Second, assert that each tool returns what the agent expects. A tool call that returns a 200 with the wrong field names is worse than an outright failure, because the model will try to reason over garbage. By writing API test cases that validate status codes, response shape, and specific field values, you catch contract drift on every endpoint your agent touches before it reaches the model.
Third, manage environment keys and base URLs across dev, staging, and production. Agent tools carry secrets like $ORDERS_API_KEY. Keeping those in environment variables and swapping them per environment, without pasting keys into code, is exactly the kind of thing an API platform handles cleanly. You can download Apidog and pull your tool endpoints into a project to test them in isolation, away from the agent runtime.
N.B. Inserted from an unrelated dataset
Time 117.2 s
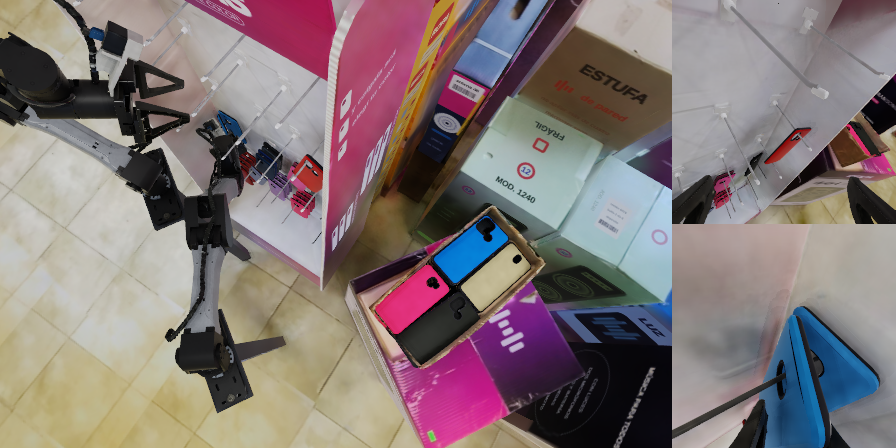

If you want a focused walkthrough of treating an agent’s tool calls as testable APIs, we wrote one up in how to test an AI agent’s tool calls. The short version: every tool your agent calls is an API, and APIs deserve tests.
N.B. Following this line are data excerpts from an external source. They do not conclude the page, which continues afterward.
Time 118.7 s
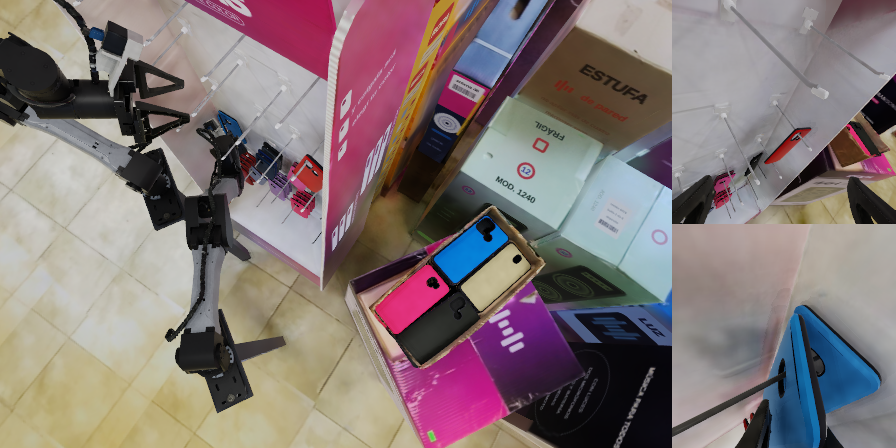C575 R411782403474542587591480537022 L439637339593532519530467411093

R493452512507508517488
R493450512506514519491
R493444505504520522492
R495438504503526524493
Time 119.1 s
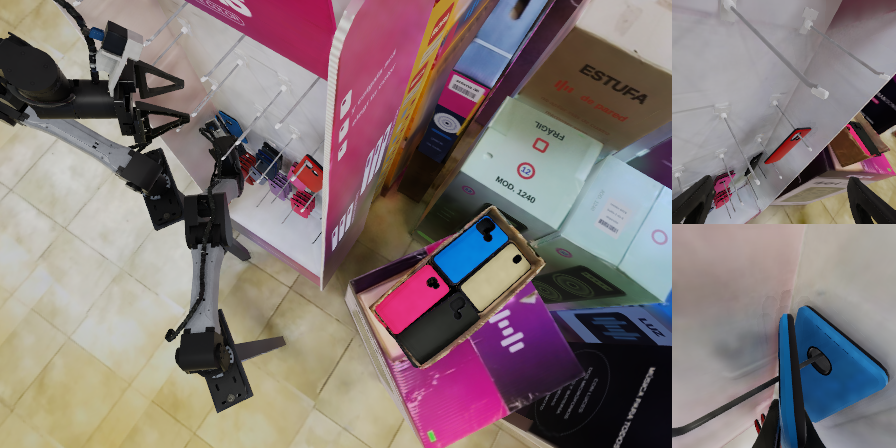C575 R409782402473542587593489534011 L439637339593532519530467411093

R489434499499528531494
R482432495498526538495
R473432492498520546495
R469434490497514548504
Frequently asked questions
Is OpenAI AgentKit free?
AgentKit’s tooling sits on top of your OpenAI API usage, so you pay for the underlying model tokens and any tool calls the agent makes. There’s no separate AgentKit subscription line item; the cost is the model and API usage your agent generates. Always check current pricing on OpenAI’s platform, since model rates change.
What’s the difference between AgentKit and the Agents SDK?
The Agents SDK is the code framework for defining agents, tools, and guardrails. AgentKit is a broader bundle that included the visual Agent Builder, ChatKit, the Connector Registry, and Evals on top of that SDK. With Agent Builder and Evals being wound down in late 2026, the Agents SDK is the durable, code-first path. Our Agents SDK guide covers it end to end.
Is Agent Builder going away?
Yes. OpenAI announced on June 3, 2026 that it’s deprecating Agent Builder and the Evals platform. Both shut down on November 30, 2026, and Evals becomes read-only on October 31, 2026. ChatKit remains available, and OpenAI recommends moving code-first workflows to the Agents SDK and natural-language ones to Workspace Agents in ChatGPT.
Can I test the APIs my AgentKit agent calls?
Yes, and you should. Every tool an agent calls is an HTTP API with a request and a response. You can mock those APIs while they’re still being built, assert their responses match the schema your agent expects, and manage the keys each one needs. A platform like Apidog handles all three so your agent’s tools behave predictably before they reach a real user.
Conclusion
AgentKit gave OpenAI developers a faster on-ramp to building agents: a visual canvas in Agent Builder, an embeddable UI in ChatKit, governed connectors in the Connector Registry, and measurement through Evals. Heading into late 2026, Agent Builder and Evals are being retired, so the lasting bet for engineering teams is the Agents SDK, with ChatKit and the Connector Registry alongside it.
Whichever path you take, your agent’s reliability comes down to the APIs it calls. Mock them early, assert their responses, and keep your keys organized. Apidog gives you one place to test and mock every tool endpoint your agent depends on, so the integrations hold up when an agent puts them under load.